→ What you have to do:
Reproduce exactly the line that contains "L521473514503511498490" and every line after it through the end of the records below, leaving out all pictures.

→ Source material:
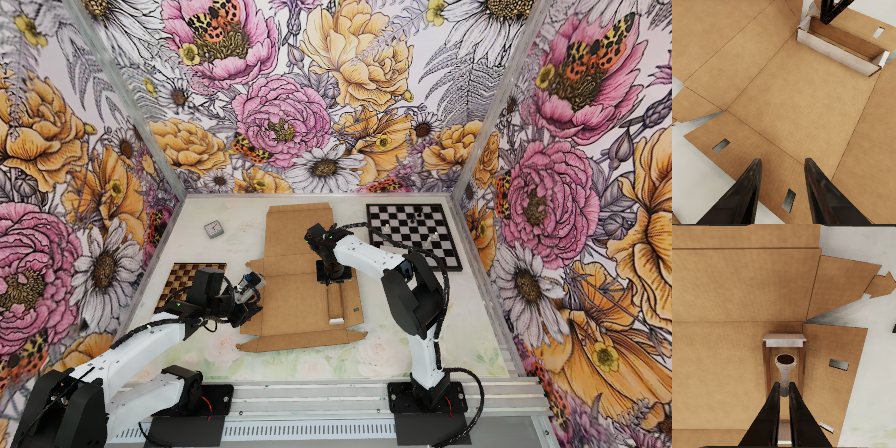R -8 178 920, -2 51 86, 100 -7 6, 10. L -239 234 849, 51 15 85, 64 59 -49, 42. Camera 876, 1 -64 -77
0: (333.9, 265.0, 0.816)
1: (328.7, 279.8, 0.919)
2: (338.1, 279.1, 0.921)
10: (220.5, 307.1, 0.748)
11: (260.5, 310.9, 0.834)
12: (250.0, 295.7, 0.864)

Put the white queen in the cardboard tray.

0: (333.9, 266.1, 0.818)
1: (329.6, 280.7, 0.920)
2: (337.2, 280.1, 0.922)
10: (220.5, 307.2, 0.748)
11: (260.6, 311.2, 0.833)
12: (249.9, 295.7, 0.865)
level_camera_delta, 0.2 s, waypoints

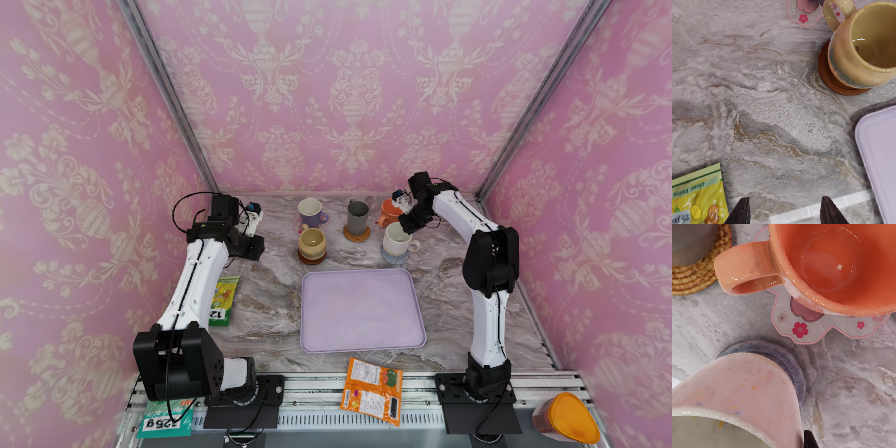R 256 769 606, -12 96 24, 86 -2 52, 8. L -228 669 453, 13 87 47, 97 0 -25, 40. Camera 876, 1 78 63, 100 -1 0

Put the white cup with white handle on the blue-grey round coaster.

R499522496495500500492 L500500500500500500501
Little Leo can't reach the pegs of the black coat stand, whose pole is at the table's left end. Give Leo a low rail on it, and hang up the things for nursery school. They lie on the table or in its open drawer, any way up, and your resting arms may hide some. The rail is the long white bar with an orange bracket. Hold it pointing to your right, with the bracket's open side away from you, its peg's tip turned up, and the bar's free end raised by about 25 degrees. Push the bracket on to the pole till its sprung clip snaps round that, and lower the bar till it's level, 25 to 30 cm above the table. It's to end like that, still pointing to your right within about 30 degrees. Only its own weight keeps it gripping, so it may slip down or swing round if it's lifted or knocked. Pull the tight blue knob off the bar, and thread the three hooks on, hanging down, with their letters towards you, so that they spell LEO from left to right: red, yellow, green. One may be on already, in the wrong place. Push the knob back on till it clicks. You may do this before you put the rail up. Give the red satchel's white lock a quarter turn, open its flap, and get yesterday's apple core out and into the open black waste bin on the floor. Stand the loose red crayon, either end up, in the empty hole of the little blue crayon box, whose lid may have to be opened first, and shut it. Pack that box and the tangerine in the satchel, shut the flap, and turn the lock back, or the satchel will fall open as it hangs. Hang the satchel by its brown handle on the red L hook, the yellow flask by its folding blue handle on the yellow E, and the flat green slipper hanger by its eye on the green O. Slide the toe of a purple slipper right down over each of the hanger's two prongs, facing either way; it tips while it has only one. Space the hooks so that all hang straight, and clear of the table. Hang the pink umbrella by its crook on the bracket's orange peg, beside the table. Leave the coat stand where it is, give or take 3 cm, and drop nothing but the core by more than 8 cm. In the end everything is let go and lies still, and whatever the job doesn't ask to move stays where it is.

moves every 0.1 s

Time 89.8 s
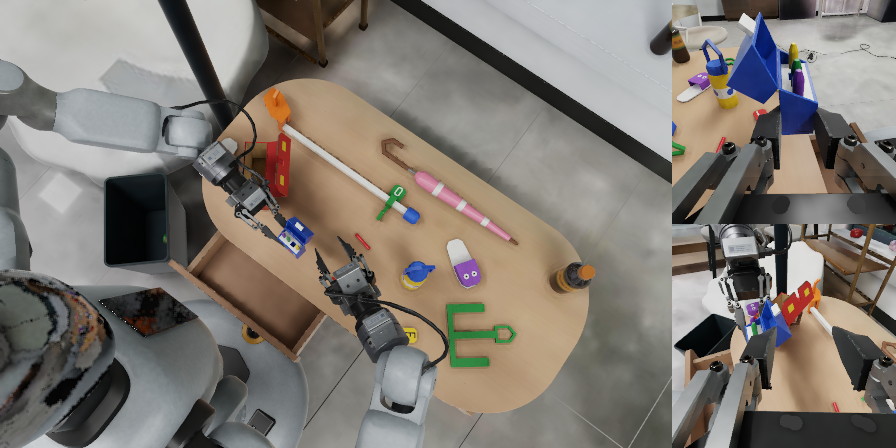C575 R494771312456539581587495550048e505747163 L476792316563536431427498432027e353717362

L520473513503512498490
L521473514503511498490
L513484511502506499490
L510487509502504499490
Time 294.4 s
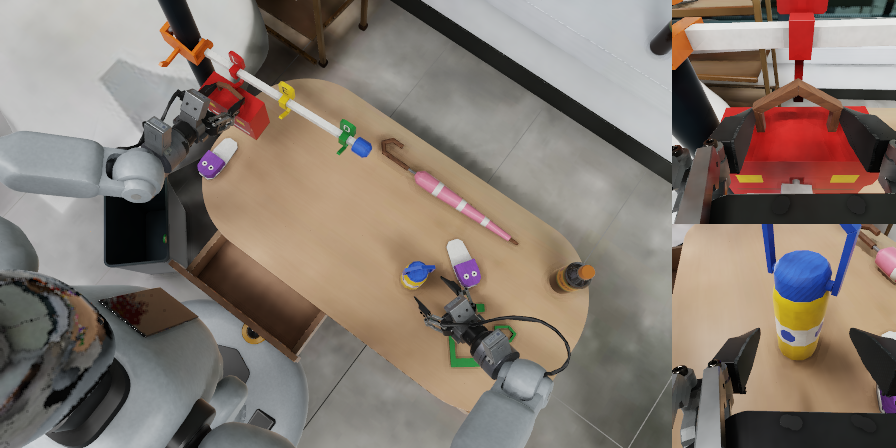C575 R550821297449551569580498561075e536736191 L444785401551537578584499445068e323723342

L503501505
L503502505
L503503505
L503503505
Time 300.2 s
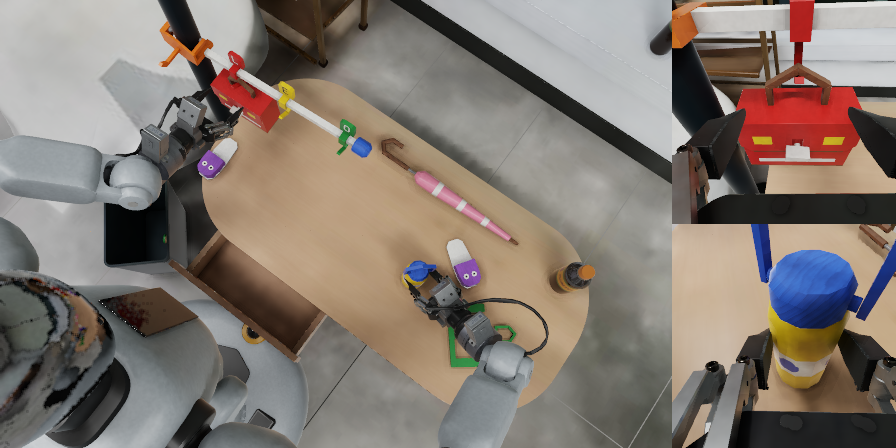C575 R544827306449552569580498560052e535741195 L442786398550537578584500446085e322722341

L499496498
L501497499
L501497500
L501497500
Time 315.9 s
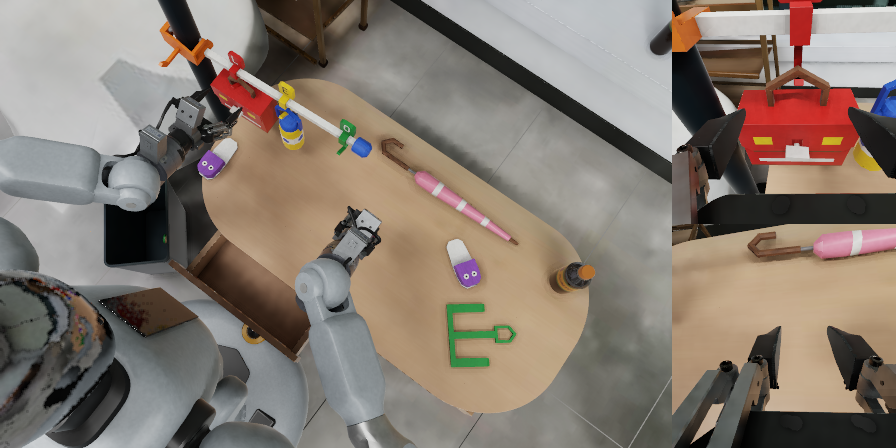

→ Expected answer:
L521473514503511498490
L513484511502506499490
L510487509502504499490
Time 294.4 s
C575 R550821297449551569580498561075e536736191 L444785401551537578584499445068e323723342

L503501505
L503502505
L503503505
L503503505
Time 300.2 s
C575 R544827306449552569580498560052e535741195 L442786398550537578584500446085e322722341

L499496498
L501497499
L501497500
L501497500
Time 315.9 s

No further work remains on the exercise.